In the mobile communication system using millimeter wave-based multi-beams, the service region of the base station includes a plurality of transmitting/receiving beams, and the transmitting/receiving beams use an identical frequency bandwidth and time slot. A plurality of terminals belonging to the same beam receive orthogonal components that are divided in a time or frequency domain to communicate with the base station. Here, the transmitting beams used by the terminal have a wider radiation pattern than the precise transmitting/receiving beams used by the base station because of limits of physical spaces, performance, and cost.

When the above-configured mobile communication system uses the same random access process as the existing LTE/LTE-A system, the random access preambles transmitted by the terminals are received in a plurality of receiving beams provided to the base station so a time used for a random access is increased because of interference between signals. Further, when detection of random access preambles is finished, identical random access preambles may be detected from the receiving beams of the base station because of the wide radiation pattern of the terminal. Therefore, the base station may not exactly know to which transmitting/receiving beam of the base station the terminal having transmitted the random access preamble belongs. Also, when the base station transmits an RAR message to the terminal having transmitted the random access preamble in response to the random access preamble, it may not know which transmitting beam to use.

The above information disclosed in this Background section is only for enhancement of understanding of the background of the invention and therefore it may contain information that does not form the prior art that is already known in this country to a person of ordinary skill in the art.

SUMMARY OF THE INVENTION

The present invention has been made in an effort to provide a method and device for processing a random access in a mobile communication system for increasing efficiency of a random access process in a millimeter wave-based mobile communication system.

An exemplary embodiment of the present invention provides a random access method by a base station for operating a plurality of transmitting/receiving beams in a service region. The random access method includes: dividing the service region into a plurality of sub-regions by using the plurality of transmitting/receiving beams; transmitting a system information block including random access information of the sub-regions by using transmitting beams belonging to the respective sub-regions; detecting a random access preamble transmitted by the terminal by using random access information of the sub-region to which the terminal belongs; determining a transmitting/receiving beam where the terminal is provided by using the random access preamble; and transmitting a random access response message including resource allocation information of the transmitting/receiving beam where the terminal is provided to the terminal.

The random access method may further include transmitting a sub-region reference signal including identifiers of the sub-regions and a beam-identifying reference signal including identifiers of the transmitting/receiving beams provided in the sub-regions.

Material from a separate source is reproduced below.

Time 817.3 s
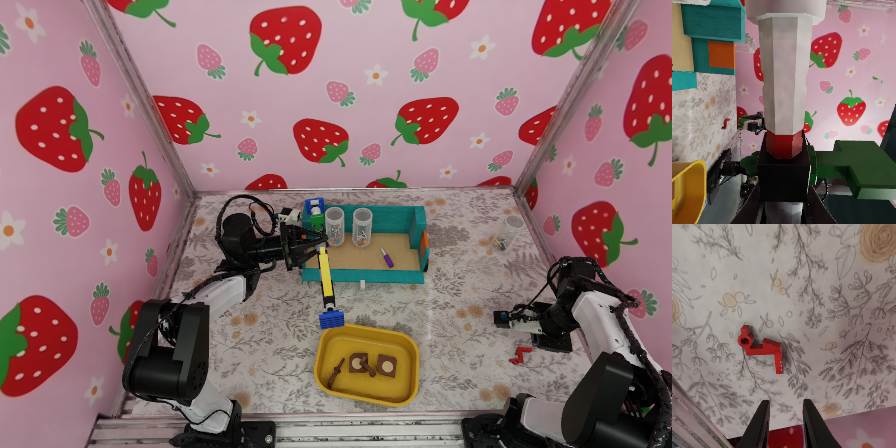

Random access information of the sub-regions may include at least one index value allocated to the transmitting/receiving beam belonging to the sub-region and at least one a cyclic shift value allocated to the terminal, and the random access preamble may be generated by using an index value allocated to the transmitting/receiving beam to which the terminal belongs and the at least one cyclic shift value.

The detecting may include: generating random access preamble candidates by using an index value allocated to the transmitting/receiving beam to which the terminal belongs and at least one cyclic shift value allocated to the terminal; and detecting a random access preamble transmitted by the terminal by using the random access preamble candidates.

The detecting may include combining a signal received through at least one receiving beam of the sub-region to which the terminal belongs to detect the random access preamble.

The random access method may further include: receiving the connection request message transmitted by the terminal through the receiving beam of the beam region to which the terminal belongs by using resource allocation information included in the random access response message; and transmitting the collision resolution message to the terminal through the transmitting beam having a same identifier as the receiving beam.

Another embodiment of the present invention provides a random access method by a terminal. The random access method includes: acquiring a sub-region in which the terminal is provided and a transmitting/receiving beam by using transmitting beams belonging to a plurality of sub-regions belonging to a service region of a base station; receiving a system information block including random access information of the sub-region in which the terminal is provided; transmitting a random access preamble generated by using random access information of the sub-region in which the terminal is provided; and receiving a random access response message including resource allocation information of the transmitting/receiving beam to which the terminal belongs from the base station.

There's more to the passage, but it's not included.